Your surgeon will perform the procedure and remove tissue samples, if necessary.
When the procedure is done, they’ll stitch the tissue back together. They’ll replace the bone flap with wires, stitches, or plates.
Finally, your surgeon will stitch or staple the skin incision, then apply a sterile bandage.
The procedure can take approximately 2 1/2 hours.
Recovery from a craniotomy will depend on the type of procedure you have had. Often, a 3-7 day hospital stay is needed. A temporary urinary catheter may be draining your urine after the surgery.
You will be told how to care for your surgical incisions and will be given any other instructions before leaving the hospital.
Your medical team will teach you about the medications you will be taking, such as those for pain, blood clot, infection, constipation, and seizure prevention and/or other conditions.
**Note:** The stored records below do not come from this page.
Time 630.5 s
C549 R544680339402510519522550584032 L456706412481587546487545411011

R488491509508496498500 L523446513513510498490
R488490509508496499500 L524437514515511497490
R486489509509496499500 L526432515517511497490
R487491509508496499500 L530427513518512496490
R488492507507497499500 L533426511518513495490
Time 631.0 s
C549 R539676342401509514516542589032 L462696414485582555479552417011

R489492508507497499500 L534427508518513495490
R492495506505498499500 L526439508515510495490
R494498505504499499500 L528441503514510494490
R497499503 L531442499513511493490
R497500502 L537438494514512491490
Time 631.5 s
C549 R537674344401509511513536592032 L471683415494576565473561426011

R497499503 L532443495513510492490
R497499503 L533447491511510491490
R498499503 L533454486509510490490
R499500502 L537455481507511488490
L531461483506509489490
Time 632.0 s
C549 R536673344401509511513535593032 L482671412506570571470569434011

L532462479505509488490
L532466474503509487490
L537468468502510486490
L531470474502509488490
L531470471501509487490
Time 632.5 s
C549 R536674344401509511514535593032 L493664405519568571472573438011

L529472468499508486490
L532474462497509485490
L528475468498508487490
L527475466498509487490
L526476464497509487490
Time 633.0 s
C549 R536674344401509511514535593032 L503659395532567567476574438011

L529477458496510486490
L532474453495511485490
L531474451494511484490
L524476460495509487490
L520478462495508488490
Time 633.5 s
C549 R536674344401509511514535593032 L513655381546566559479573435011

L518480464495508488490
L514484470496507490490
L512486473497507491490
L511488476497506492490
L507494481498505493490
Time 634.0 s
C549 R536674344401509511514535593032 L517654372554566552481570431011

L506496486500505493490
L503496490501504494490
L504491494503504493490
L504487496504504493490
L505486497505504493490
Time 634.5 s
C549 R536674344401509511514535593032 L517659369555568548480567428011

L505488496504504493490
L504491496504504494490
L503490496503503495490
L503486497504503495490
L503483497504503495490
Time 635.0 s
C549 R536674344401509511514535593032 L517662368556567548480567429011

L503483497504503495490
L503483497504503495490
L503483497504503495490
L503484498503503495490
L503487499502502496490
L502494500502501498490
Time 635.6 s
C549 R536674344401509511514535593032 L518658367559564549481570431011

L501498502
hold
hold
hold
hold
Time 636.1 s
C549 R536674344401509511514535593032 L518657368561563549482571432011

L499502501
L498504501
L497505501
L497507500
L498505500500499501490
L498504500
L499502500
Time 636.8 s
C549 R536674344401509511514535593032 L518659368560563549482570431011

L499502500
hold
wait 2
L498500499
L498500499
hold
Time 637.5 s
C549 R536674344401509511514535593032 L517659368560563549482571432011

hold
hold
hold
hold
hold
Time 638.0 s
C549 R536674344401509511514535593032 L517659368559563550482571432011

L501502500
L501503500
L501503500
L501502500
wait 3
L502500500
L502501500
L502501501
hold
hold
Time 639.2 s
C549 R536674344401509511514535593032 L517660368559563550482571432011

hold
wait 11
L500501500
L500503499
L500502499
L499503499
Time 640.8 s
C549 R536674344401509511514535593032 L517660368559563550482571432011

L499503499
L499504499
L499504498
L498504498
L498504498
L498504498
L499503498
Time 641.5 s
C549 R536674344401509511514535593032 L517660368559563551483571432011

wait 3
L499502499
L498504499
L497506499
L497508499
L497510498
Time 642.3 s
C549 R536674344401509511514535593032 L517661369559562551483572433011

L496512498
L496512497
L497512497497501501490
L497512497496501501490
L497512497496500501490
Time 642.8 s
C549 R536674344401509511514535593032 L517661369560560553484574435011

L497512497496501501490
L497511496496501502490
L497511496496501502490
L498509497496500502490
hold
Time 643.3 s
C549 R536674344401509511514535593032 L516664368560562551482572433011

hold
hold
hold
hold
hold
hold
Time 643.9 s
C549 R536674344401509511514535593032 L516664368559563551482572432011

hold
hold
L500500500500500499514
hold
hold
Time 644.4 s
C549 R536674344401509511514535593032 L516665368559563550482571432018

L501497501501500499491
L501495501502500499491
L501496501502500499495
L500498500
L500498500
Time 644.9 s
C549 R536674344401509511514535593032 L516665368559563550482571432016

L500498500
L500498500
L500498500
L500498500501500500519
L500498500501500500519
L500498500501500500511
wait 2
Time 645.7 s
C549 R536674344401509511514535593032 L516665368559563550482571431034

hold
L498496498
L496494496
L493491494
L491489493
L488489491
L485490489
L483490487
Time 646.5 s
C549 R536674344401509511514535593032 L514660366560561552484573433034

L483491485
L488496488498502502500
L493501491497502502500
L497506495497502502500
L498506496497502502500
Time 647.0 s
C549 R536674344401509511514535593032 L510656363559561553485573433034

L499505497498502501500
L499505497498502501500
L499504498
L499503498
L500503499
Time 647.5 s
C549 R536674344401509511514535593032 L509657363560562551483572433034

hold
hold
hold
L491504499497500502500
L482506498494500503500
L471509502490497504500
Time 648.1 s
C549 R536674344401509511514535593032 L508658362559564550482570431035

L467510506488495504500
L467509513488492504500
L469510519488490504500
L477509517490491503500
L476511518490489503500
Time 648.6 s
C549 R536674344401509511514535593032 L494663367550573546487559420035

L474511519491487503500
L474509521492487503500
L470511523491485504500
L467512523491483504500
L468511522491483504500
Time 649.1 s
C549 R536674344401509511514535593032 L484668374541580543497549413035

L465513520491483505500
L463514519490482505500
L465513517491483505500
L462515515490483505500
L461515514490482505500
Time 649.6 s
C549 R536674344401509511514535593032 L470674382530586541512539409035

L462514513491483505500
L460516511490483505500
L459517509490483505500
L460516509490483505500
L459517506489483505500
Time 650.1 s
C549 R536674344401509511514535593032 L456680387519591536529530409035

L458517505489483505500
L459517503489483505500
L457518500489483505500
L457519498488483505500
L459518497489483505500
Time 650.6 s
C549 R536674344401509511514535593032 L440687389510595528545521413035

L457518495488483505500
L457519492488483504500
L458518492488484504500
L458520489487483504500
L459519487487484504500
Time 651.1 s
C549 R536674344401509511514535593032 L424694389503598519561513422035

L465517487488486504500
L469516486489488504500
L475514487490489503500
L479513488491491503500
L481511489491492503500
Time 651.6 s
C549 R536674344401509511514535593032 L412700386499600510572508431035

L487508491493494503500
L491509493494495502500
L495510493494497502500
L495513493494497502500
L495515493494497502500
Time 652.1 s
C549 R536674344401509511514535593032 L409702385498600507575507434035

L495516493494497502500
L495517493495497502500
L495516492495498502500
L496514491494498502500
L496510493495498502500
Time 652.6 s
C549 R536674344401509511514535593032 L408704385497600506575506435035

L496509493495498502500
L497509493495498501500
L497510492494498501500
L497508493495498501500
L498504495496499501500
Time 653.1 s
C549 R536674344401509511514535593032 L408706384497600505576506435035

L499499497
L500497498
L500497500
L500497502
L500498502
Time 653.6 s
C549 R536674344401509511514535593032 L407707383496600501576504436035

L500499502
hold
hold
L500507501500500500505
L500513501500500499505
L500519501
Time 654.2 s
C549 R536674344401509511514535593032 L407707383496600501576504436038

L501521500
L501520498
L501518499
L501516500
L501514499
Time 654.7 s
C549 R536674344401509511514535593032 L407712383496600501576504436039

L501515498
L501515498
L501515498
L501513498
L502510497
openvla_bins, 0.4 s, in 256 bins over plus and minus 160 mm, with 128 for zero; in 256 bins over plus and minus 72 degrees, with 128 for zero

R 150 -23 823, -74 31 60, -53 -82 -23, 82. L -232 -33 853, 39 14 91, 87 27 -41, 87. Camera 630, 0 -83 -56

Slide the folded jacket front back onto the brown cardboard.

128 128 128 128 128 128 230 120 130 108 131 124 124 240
Contact your healthcare team with any of the following symptoms:
A. A craniotomy is a brain surgery that involves the temporary removal of bone from the skull to make repairs in the brain. It is highly intensive and comes with certain risks, which make it a serious surgery.
A. A follow-up appointment is made 10 to 14 days after surgery. The recovery time varies from 1 to 4 weeks depending on the underlying disease being treated and your general health. Full recovery may take up to 8 weeks. Walking is a good way to begin increasing your activity level
A. Craniectomies have a high chance of success. One study suggests that most people who have this procedure because of a severe traumatic brain injury (STBI) recover despite having to face some long-term complications.